The Perl scripts introduced in the following sections rummage through the data collection. For example, to discover which new photos the user last viewed, Listing 1 [2] reads the uri table in the SQLite activity.sqlite database below .local/share/zeitgeist in your home directory. The SQL SELECT * from uri query simply lists all the rows of data from the uri table in which Zeitgeist assigns index numbers to newly discovered paths or URLs.

Listing 1

urls-recent

01 #!/usr/local/bin/perl -w
02 use strict;
03 use DBD::SQLite;
04
05 my( $home ) = glob "~";
06 my $dbfile = "$home/.local/share/" .
07   "zeitgeist/activity.sqlite";
08 my $dbh = DBI->connect(
09   "dbi:SQLite:dbname=$dbfile", "", "" );
10
11 my $sth = $dbh->prepare(
12 "SELECT * from uri" );
13 $sth->execute();
14
15 while( my( $id, $uri ) =
16        $sth->fetchrow_array() ) {
17   print "$uri\n";
18 }

The CPAN DBD::SQLite module used in the listings for querying SQLite contains not just the Perl wrapper but also the C code for the SQLite project itself.
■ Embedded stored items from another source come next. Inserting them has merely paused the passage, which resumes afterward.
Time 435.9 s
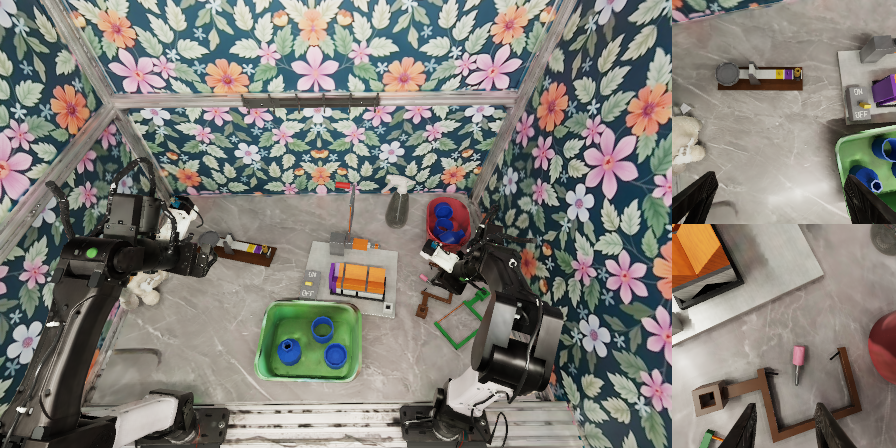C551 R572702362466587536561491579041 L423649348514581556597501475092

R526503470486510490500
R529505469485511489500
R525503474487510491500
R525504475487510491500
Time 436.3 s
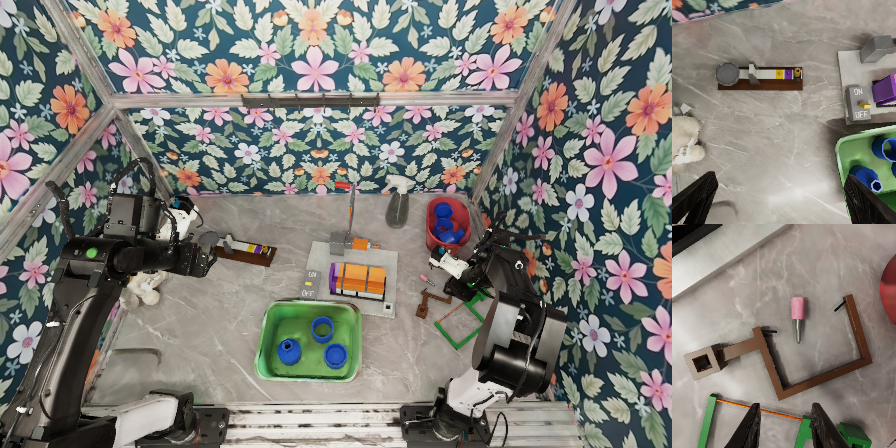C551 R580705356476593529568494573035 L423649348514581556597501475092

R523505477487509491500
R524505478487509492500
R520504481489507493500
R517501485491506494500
After installing the sqlite3 Ubuntu package, you can type

sqlite3 activity.sqlite .schema

in the Zeitgeist database's directory to see which tables exist in the database. Later, you can look into the table contents with interactively submitted SQL commands.

Listing 1 uses the DBI module's prepare() method, with the loaded SQLite driver to prepare the SQL command, and then runs execute() against the statement handle that is returned to transfer this to the SQLite engine. As is typical in DBI, repeating the call to fetchrow_array() snaps up the rows of results returned by the database engine. Each of these rows contains (in the case of the uri table) two column values – id and value – which the script assigns to two Perl variables of the same name.

Figure 4 shows that Listing 1 not only returns paths to images but also strange-sounding URLs, like application://firefox.desktop, which are indicative of events in which the user called specific applications (e.g., the Firefox browser).

Figure 4: The Zeitgeist daemon stores all the recent URLs in a SQLite database.